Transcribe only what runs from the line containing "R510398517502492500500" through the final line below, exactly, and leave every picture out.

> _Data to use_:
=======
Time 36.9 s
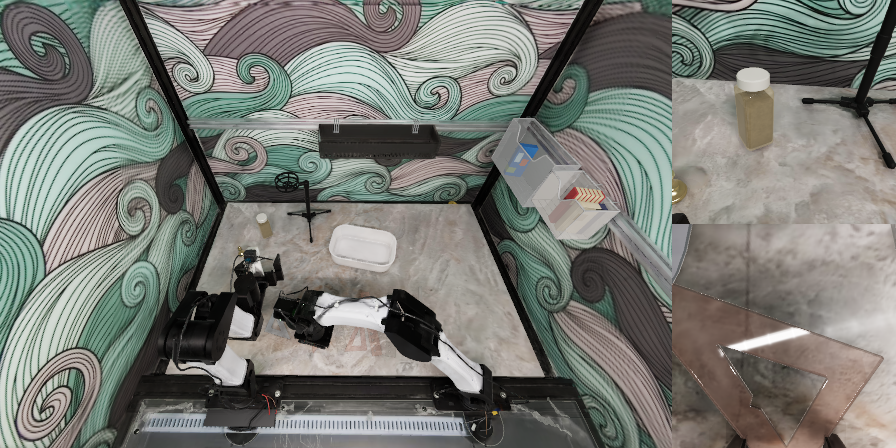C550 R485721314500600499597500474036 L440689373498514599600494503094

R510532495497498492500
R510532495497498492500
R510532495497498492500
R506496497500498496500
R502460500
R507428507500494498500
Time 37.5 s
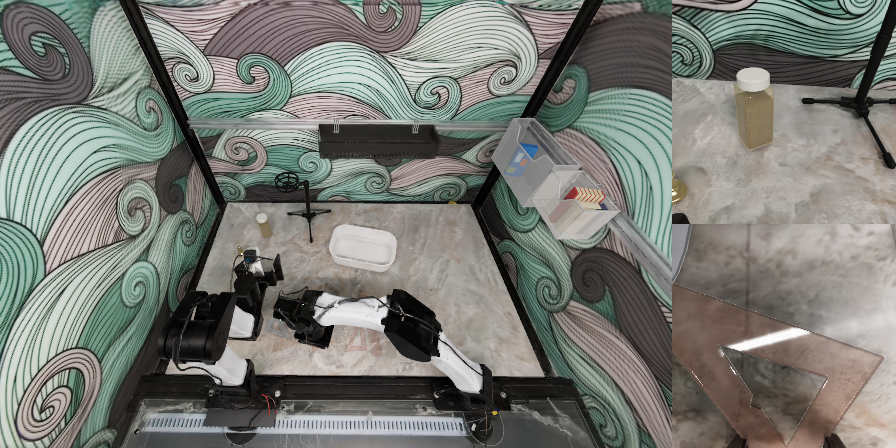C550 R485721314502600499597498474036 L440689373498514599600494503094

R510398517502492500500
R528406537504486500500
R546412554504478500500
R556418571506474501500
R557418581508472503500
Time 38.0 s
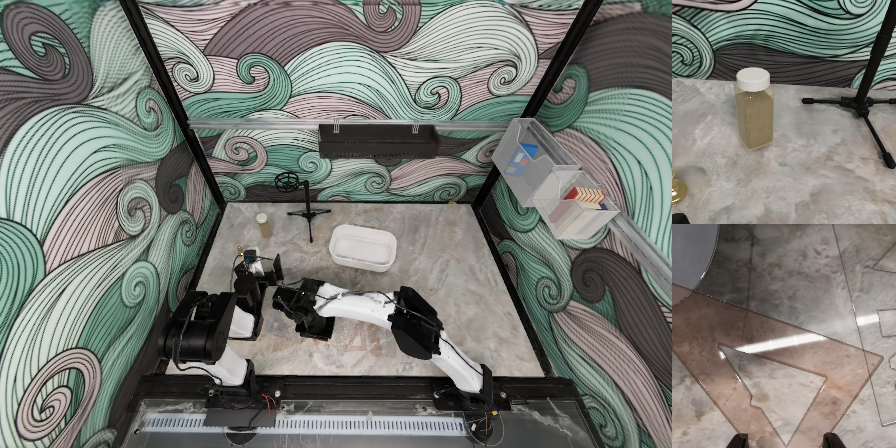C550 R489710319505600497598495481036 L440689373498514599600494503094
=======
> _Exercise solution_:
R510398517502492500500
R528406537504486500500
R546412554504478500500
R556418571506474501500
R557418581508472503500
Time 38.0 s
C550 R489710319505600497598495481036 L440689373498514599600494503094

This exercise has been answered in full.